Menu

What Is a Schema

July 1, 1999

Norman Walsh

A schema is a model for describing the structure of information. It's a term borrowed from the database world to describe the structure of data in relational tables. In the context of XML, a schema describes a model for a whole class of documents. The model describes the possible arrangement of tags and text in a valid document. A schema might also be viewed as an agreement on a common vocabulary for a particular application that involves exchanging documents.

Schemas may sound a little technical, but we use them to analyze the world around us. For example, suppose I ask you, "is this a valid postal address?"


<address>

<name>Namron H. Slaw</name>

<street>256 Eight Bit Lane</street>

<city>East Yahoo</city>

<state>MA</state>

<zip>12481-6326</zip>

</address>

Mentally, you compare the address presented with a schema that you have in your head for addresses. It probably goes something like this: a postal address consists of a person, possibly at a company or organization, one or more lines of street address, a city, a state or province, a postal code, and an optional country. So, yes, this address is valid.

In schemas, models are described in terms of constraints. A constraint defines what can appear in any given context. There are basically two kinds of constraints that you can give: content model constraints describe the order and sequence of elements and datatype constraints describe valid units of data.

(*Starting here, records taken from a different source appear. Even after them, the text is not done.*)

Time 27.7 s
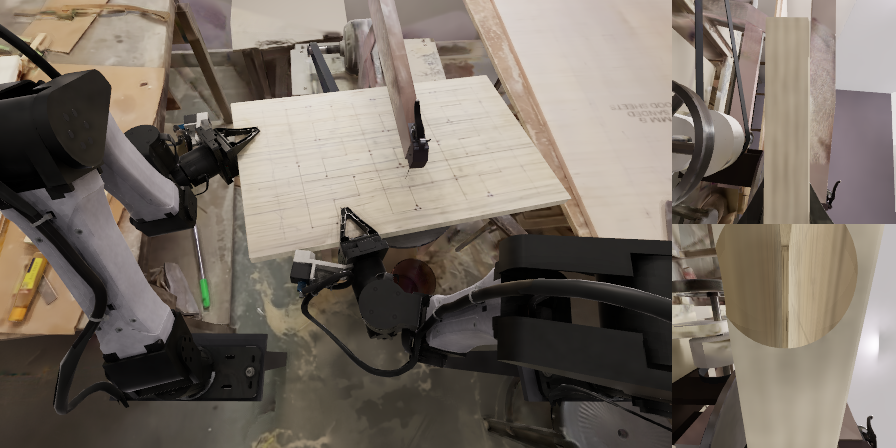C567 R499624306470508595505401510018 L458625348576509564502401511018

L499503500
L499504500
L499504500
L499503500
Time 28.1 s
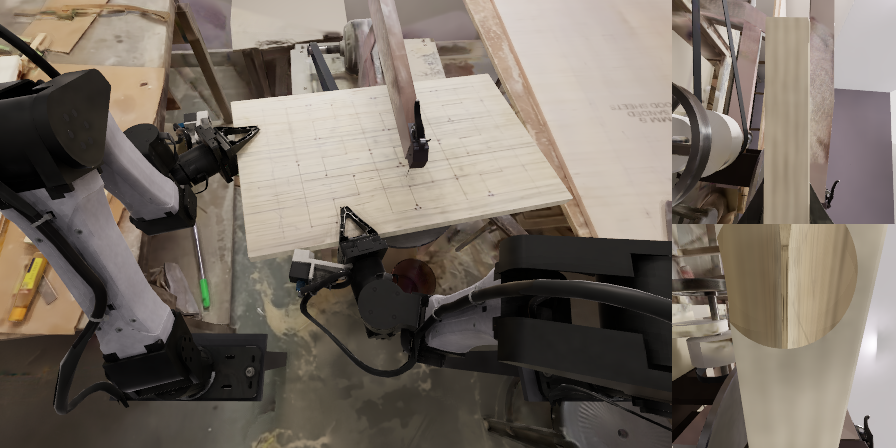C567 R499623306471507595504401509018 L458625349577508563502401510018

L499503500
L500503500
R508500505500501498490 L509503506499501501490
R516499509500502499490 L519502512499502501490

For example, a schema might describe a valid <address> with the content model constraint that it consist of a <name> element, followed by one or more <street> elements, followed by exactly one <city>, <state>, and <zip> element. The content of a <zip> might have a further datatype constraint that it consist of either a sequence of exactly five digits or a sequence of five digits, followed by a hyphen, followed by a sequence of exactly four digits. No other text is a valid ZIP code.

The purpose of a schema is to allow machine validation of document structure. Every specific, individual document which doesn't violate any of the constraints of the model is, by definition, valid according to that schema.

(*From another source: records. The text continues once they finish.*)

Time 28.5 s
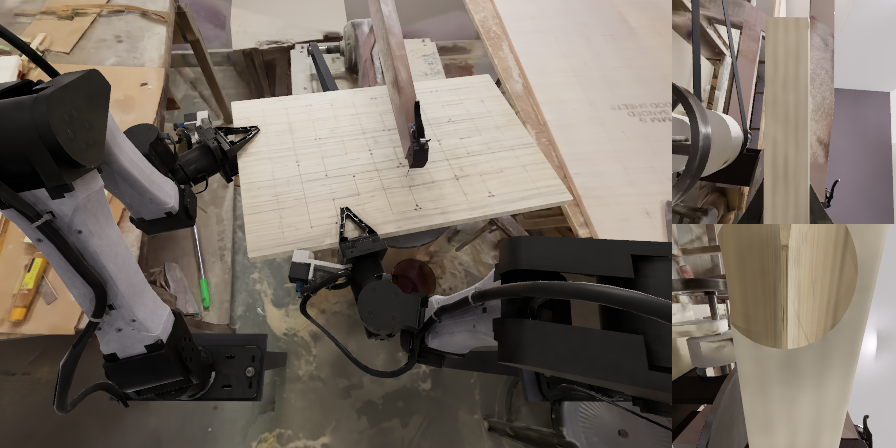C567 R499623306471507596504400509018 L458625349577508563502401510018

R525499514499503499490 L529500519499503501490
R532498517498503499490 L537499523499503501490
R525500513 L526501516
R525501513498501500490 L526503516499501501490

Using the schema described (informally) above, a parser would be able to detect that the following address is not valid:


<address>

<name>Namron H. Slaw</name>

<street>256 Eight Bit Lane</street>

<city>East Yahoo</city>

<state>MA</state>

<state>CT</state>

<zip>blue</zip>

</address>

It violates two constraints of our schema: it does not contain exactly one <state> and the ZIP code is not of the proper form. A formal definition of this schema for addresses is presented in the syntax section.

The ability to test the validity of documents is going to be an important aspect of large web applications that are receiving and sending information to and from lots of sources. If you're receiving XML transactions over the web, you don't want to process the content into your database if it's not in the proper schema. The earlier, and easier it is, to catch this sort of error, the better off you'll be. (You wouldn't want to issue someone a refund check because you allowed them to order -4 hammers, would you?)